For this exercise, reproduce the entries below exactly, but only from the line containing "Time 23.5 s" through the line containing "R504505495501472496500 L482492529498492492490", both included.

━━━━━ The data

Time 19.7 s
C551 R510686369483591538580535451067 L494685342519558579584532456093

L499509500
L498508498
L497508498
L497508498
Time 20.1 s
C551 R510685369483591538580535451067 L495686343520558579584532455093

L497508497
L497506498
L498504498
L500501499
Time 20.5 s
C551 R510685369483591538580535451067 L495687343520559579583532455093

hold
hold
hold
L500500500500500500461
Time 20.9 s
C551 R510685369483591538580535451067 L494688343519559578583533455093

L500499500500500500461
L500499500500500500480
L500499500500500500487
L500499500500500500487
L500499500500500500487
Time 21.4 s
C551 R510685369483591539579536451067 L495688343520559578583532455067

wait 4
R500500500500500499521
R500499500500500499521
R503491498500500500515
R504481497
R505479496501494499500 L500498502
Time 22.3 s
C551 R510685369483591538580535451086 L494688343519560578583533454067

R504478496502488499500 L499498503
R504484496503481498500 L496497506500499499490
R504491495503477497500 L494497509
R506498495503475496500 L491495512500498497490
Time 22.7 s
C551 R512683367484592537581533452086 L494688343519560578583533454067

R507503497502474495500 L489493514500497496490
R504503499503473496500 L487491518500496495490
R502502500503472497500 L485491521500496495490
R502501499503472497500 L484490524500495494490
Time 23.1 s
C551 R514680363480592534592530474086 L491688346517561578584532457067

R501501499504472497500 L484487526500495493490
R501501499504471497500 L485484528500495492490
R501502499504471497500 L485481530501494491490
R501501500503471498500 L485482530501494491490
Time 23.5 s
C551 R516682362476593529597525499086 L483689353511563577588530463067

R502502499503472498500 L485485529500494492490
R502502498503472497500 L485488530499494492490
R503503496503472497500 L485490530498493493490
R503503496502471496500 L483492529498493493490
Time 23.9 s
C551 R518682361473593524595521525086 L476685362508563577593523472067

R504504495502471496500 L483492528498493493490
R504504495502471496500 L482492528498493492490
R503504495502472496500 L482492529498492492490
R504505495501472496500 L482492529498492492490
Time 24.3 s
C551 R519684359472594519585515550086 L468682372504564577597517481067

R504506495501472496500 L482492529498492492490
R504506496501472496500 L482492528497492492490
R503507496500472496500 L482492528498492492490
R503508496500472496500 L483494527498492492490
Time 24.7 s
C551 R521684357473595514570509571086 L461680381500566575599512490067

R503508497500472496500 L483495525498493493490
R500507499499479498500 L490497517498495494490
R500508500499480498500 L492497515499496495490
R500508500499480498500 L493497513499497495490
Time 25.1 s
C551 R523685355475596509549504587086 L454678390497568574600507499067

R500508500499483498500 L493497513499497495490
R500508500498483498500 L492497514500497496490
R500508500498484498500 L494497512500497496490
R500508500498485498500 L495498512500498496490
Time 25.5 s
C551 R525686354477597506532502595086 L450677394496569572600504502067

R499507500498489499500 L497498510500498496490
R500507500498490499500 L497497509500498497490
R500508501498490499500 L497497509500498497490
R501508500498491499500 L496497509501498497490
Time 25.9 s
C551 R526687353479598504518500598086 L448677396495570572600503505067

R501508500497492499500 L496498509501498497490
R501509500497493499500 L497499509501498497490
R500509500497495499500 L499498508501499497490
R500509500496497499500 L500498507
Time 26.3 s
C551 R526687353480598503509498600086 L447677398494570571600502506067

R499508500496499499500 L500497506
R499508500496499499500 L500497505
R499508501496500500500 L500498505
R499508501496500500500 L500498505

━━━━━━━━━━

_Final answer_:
Time 23.5 s
C551 R516682362476593529597525499086 L483689353511563577588530463067

R502502499503472498500 L485485529500494492490
R502502498503472497500 L485488530499494492490
R503503496503472497500 L485490530498493493490
R503503496502471496500 L483492529498493493490
Time 23.9 s
C551 R518682361473593524595521525086 L476685362508563577593523472067

R504504495502471496500 L483492528498493493490
R504504495502471496500 L482492528498493492490
R503504495502472496500 L482492529498492492490
R504505495501472496500 L482492529498492492490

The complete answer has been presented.